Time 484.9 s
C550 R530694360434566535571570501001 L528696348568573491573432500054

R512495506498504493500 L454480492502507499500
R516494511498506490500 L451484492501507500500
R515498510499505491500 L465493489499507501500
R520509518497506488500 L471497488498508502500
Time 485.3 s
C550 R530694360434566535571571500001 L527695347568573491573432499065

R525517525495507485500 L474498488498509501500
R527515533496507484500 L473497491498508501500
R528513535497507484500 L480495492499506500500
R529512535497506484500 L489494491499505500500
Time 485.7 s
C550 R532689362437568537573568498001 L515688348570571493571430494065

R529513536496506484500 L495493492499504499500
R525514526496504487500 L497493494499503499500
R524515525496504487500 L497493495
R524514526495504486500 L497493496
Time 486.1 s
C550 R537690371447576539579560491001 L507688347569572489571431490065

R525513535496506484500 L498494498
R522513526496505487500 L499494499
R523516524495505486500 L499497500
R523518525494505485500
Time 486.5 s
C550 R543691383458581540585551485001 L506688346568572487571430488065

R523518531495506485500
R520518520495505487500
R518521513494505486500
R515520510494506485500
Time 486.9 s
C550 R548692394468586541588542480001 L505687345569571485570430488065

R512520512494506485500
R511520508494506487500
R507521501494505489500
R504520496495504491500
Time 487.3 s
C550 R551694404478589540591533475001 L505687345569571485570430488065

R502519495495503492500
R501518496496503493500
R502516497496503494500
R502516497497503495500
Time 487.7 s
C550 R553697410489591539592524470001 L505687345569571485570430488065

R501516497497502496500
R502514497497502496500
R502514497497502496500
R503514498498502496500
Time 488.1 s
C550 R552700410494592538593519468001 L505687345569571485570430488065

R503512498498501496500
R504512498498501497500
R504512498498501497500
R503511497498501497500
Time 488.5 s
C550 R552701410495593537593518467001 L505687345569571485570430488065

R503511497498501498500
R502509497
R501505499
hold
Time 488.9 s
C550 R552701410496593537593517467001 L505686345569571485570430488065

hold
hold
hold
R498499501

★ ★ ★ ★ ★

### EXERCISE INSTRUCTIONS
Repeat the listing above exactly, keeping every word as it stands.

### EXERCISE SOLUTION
Time 484.9 s
C550 R530694360434566535571570501001 L528696348568573491573432500054

R512495506498504493500 L454480492502507499500
R516494511498506490500 L451484492501507500500
R515498510499505491500 L465493489499507501500
R520509518497506488500 L471497488498508502500
Time 485.3 s
C550 R530694360434566535571571500001 L527695347568573491573432499065

R525517525495507485500 L474498488498509501500
R527515533496507484500 L473497491498508501500
R528513535497507484500 L480495492499506500500
R529512535497506484500 L489494491499505500500
Time 485.7 s
C550 R532689362437568537573568498001 L515688348570571493571430494065

R529513536496506484500 L495493492499504499500
R525514526496504487500 L497493494499503499500
R524515525496504487500 L497493495
R524514526495504486500 L497493496
Time 486.1 s
C550 R537690371447576539579560491001 L507688347569572489571431490065

R525513535496506484500 L498494498
R522513526496505487500 L499494499
R523516524495505486500 L499497500
R523518525494505485500
Time 486.5 s
C550 R543691383458581540585551485001 L506688346568572487571430488065

R523518531495506485500
R520518520495505487500
R518521513494505486500
R515520510494506485500
Time 486.9 s
C550 R548692394468586541588542480001 L505687345569571485570430488065

R512520512494506485500
R511520508494506487500
R507521501494505489500
R504520496495504491500
Time 487.3 s
C550 R551694404478589540591533475001 L505687345569571485570430488065

R502519495495503492500
R501518496496503493500
R502516497496503494500
R502516497497503495500
Time 487.7 s
C550 R553697410489591539592524470001 L505687345569571485570430488065

R501516497497502496500
R502514497497502496500
R502514497497502496500
R503514498498502496500
Time 488.1 s
C550 R552700410494592538593519468001 L505687345569571485570430488065

R503512498498501496500
R504512498498501497500
R504512498498501497500
R503511497498501497500
Time 488.5 s
C550 R552701410495593537593518467001 L505687345569571485570430488065

R503511497498501498500
R502509497
R501505499
hold
Time 488.9 s
C550 R552701410496593537593517467001 L505686345569571485570430488065

hold
hold
hold
R498499501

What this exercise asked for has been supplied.